The declaration came too swiftly, too directly.

Takuya Nakayama set his teacup back on the table, a hint of helplessness in his expression.

He had prepared an entire speech, complete with analyses of the company's current situation, projections for future strategies, and even a few bargaining chips for potential exchanges.

But these two men had completely thrown him off script, laying all their cards on the table.

"Gentlemen, your approach has rendered my entire night's preparation obsolete," Nakayama said, spreading his hands. "At least go through the motions, make a few demands. Let me experience the ritualistic dance of power negotiation."

Laughter filled the office.

"Ritual doesn't buy us real money," Hoshino said, his smile wide. "From dodging the domestic economic bubble burst to shorting oil futures during the Gulf War, shorting the British pound, and now the Silicon Valley Online IPO—you've led us to nothing but victories. The simplest truth is that following you means making money. Demands? That's just asking for trouble."

Sugiura added, "We only care about one thing. Where's the next big money-making opportunity?"

Takuya Nakayama dropped his helpless expression, leaned forward, and crossed his hands on his knees.

"Have either of you been following the economic situation in Southeast Asia recently?"

Hoshino and Sugiura exchanged glances.

"Southeast Asia?" Sugiura asked. "Which specific countries are you referring to?"
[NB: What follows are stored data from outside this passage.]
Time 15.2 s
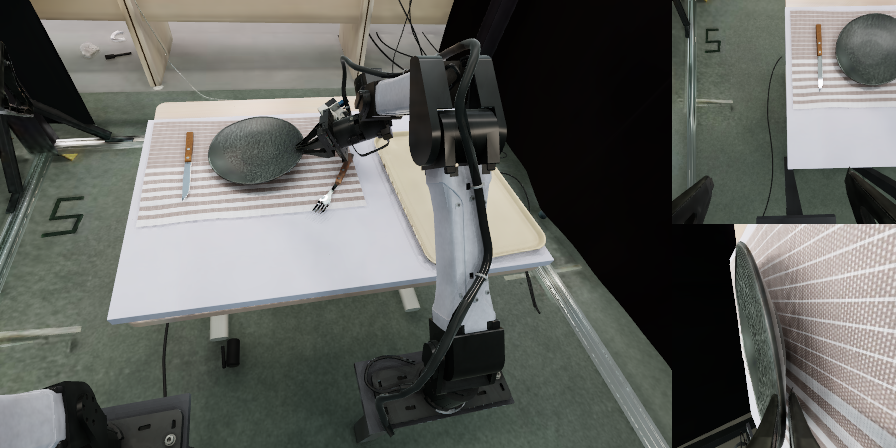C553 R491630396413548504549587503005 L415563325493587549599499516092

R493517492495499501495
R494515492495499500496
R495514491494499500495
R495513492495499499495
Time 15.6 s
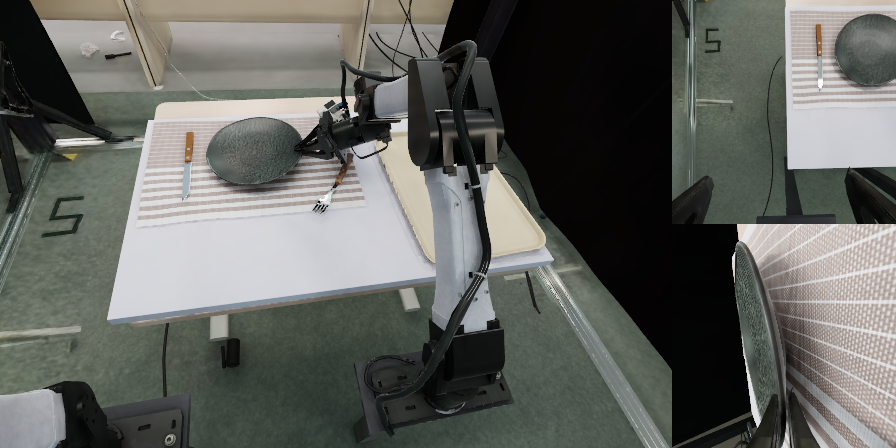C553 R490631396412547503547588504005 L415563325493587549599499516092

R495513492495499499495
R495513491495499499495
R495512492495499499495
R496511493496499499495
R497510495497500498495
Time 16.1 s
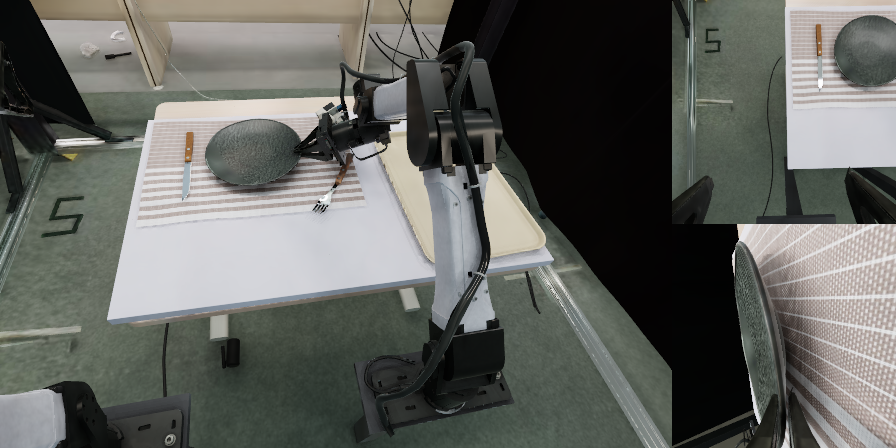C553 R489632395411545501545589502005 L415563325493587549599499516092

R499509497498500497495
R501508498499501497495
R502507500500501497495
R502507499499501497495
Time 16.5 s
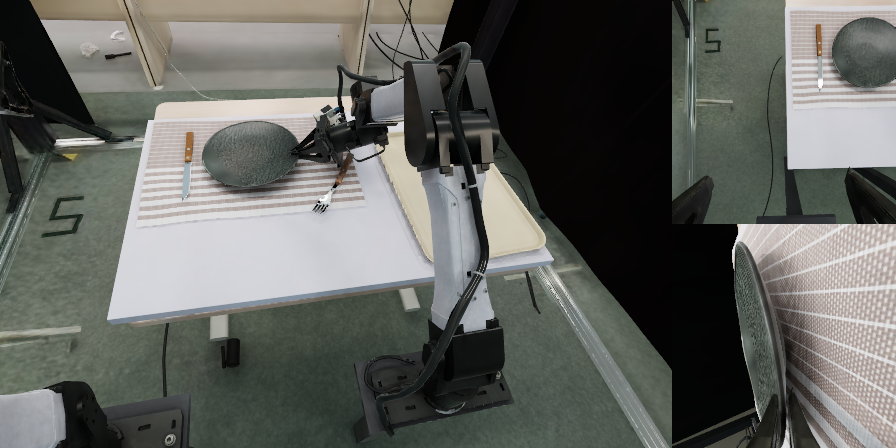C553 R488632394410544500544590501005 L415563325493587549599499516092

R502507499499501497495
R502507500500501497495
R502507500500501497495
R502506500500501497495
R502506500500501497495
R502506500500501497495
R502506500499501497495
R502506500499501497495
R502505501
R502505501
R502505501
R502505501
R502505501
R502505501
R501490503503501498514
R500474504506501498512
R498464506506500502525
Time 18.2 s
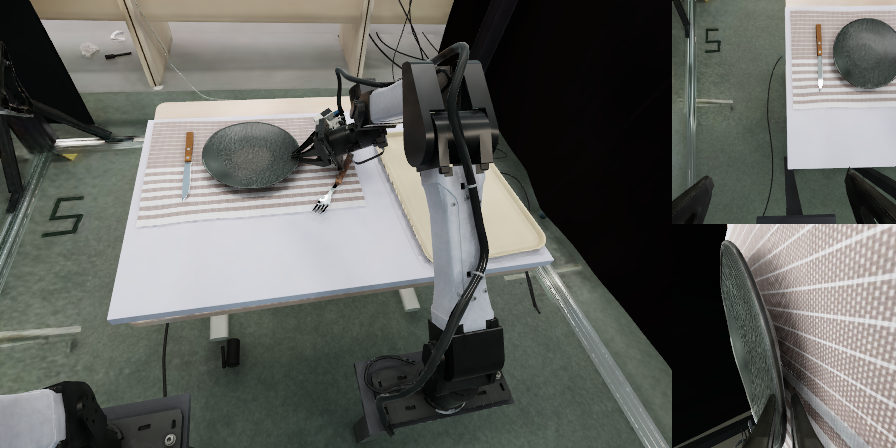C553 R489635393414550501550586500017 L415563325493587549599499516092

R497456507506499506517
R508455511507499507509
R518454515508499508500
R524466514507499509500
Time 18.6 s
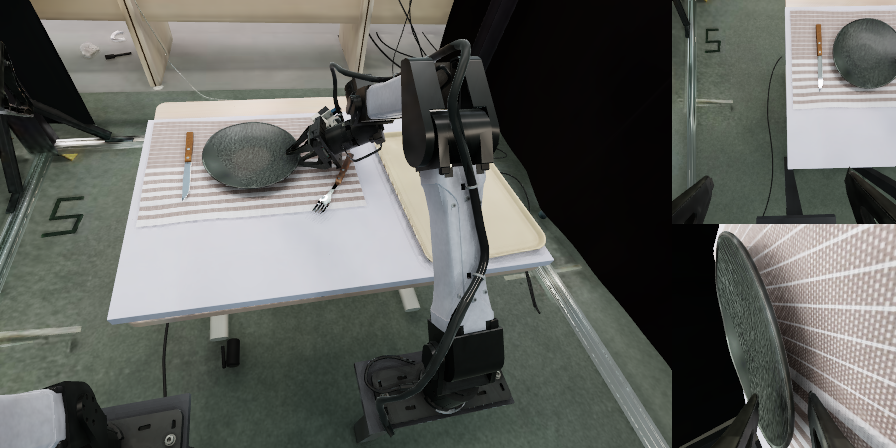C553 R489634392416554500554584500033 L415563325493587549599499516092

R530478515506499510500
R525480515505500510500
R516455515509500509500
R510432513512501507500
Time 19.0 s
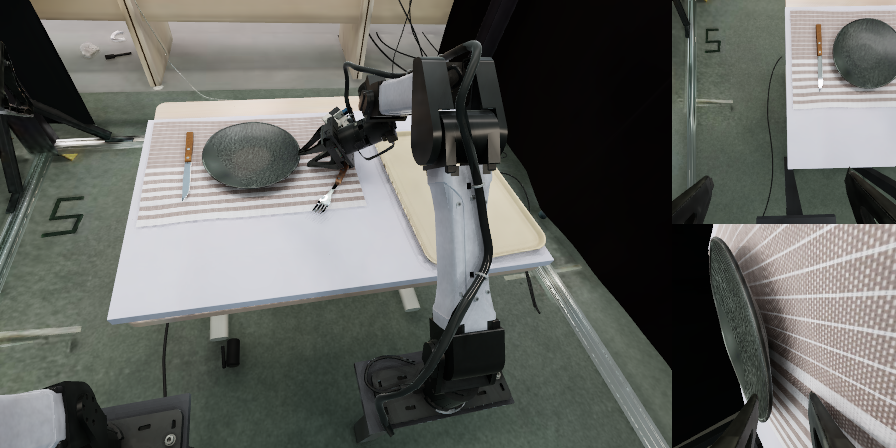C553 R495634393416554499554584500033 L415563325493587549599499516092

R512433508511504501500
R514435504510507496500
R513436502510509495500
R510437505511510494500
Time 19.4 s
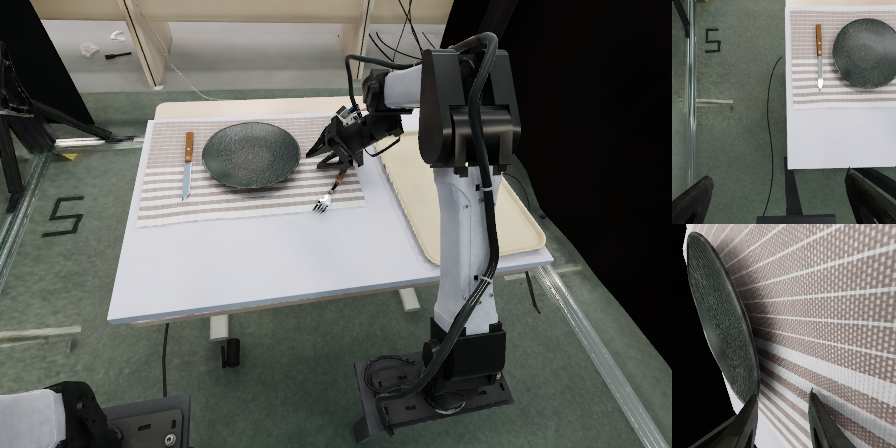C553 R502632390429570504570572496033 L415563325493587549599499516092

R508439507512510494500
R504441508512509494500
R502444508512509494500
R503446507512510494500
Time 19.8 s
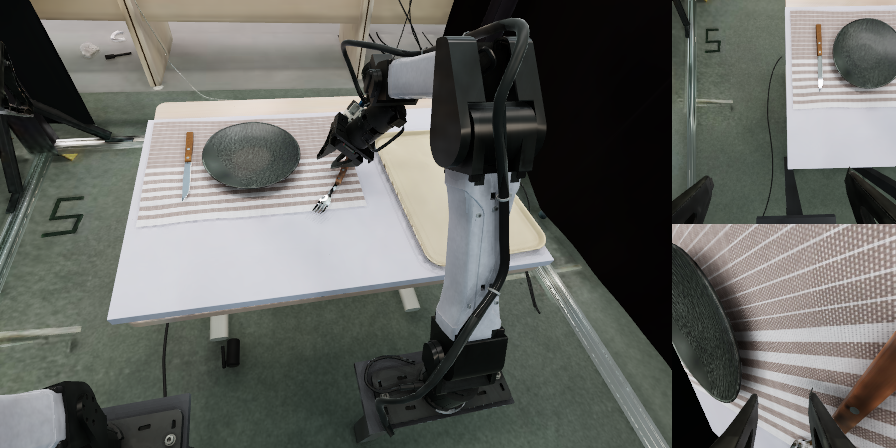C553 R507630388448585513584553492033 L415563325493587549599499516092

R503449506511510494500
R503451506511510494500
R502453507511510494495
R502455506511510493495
"Thailand, Malaysia, the Philippines, and Indonesia," Nakayama replied, naming four countries.

Sugiura pondered for a moment before asking, "What about Vietnam and Singapore?"

He automatically excluded Cambodia, with its politically unstable situation.

Hoshino chimed in, answering for Nakayama. "Vietnam is a no-go. It's still recovering from the war with China, and it hasn't bounced back yet. Without strong foreign investment, its foundation is too weak to be worth the effort. Singapore, on the other hand, is too rigid. Its financial regulations are strict, making it difficult for foreign investors to find loopholes to exploit."

Nakayama nodded in agreement. "Director Hoshino's analysis is very insightful."

He steered the conversation back to the four countries.

"Focus on these four. In the past two years, a massive amount of foreign capital has poured into them, creating a bubble of hot money. Real estate,..."

"The stock markets are soaring. On the surface, the economies appear to be booming, but this prosperity lacks support from the real industrial sector—there's a lot of hot air in there."

Takuya Nakayama continued, "You should assign personnel to form a dedicated research team. Focus on gathering economic data from these four countries, identifying where the hot money is piling up. Also, pay close attention to their foreign exchange reserves and their central banks' exchange rate policies. The data needs to be detailed and accurate. It's worth noting that the factors driving economic growth in these countries are very similar. Once the defenses in one country are breached, panic could spread rapidly, triggering a regional chain reaction."

"You believe there will be trouble there?" Sugiura asked.

"Hot money can inflate economic indicators, but it can also trigger a collapse when it retreats. The exact timing is uncertain, but foreign exchange is the key—the space for manipulation there should be the greatest." Nakayama tapped the table. "First, conduct thorough research to understand the situation. When the tide turns, we'll step in to make a killing."

"Understood," Hoshino said, folding the notes he'd taken. "I'll pull top personnel from the department tomorrow to begin researching Southeast Asia's data. I'll report any anomalies to you immediately."

With the matter settled, Hoshino and Sugiura prepared to leave and start making arrangements.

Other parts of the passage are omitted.